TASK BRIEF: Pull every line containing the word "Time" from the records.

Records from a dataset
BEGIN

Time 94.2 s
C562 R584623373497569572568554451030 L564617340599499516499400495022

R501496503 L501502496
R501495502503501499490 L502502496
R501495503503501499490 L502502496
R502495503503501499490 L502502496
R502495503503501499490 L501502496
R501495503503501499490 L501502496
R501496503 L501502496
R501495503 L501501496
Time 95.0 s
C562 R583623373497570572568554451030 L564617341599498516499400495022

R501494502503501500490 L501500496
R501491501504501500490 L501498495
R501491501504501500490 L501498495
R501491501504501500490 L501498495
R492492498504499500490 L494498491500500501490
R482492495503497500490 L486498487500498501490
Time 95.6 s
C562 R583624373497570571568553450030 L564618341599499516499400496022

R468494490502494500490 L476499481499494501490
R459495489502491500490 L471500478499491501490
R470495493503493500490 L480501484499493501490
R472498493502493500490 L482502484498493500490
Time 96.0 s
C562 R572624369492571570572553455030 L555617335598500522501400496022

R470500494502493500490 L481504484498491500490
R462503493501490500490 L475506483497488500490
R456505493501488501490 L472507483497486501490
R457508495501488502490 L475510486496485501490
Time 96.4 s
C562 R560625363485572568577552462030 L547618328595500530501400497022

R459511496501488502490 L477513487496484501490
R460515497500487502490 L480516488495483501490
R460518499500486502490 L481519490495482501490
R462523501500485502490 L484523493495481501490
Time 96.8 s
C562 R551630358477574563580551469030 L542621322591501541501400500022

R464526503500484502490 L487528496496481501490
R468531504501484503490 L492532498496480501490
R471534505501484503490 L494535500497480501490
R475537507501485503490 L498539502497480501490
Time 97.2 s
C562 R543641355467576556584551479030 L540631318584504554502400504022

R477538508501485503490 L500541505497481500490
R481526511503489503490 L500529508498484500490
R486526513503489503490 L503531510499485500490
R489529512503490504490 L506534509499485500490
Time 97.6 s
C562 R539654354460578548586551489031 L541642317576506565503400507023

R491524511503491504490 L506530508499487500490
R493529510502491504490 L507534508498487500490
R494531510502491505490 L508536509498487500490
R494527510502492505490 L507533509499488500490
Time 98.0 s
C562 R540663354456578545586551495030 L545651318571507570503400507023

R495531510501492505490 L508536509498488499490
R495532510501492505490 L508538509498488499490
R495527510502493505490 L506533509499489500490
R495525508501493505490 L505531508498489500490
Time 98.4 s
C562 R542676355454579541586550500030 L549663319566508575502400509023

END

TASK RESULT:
Time 94.2 s
Time 95.0 s
Time 95.6 s
Time 96.0 s
Time 96.4 s
Time 96.8 s
Time 97.2 s
Time 97.6 s
Time 98.0 s
Time 98.4 s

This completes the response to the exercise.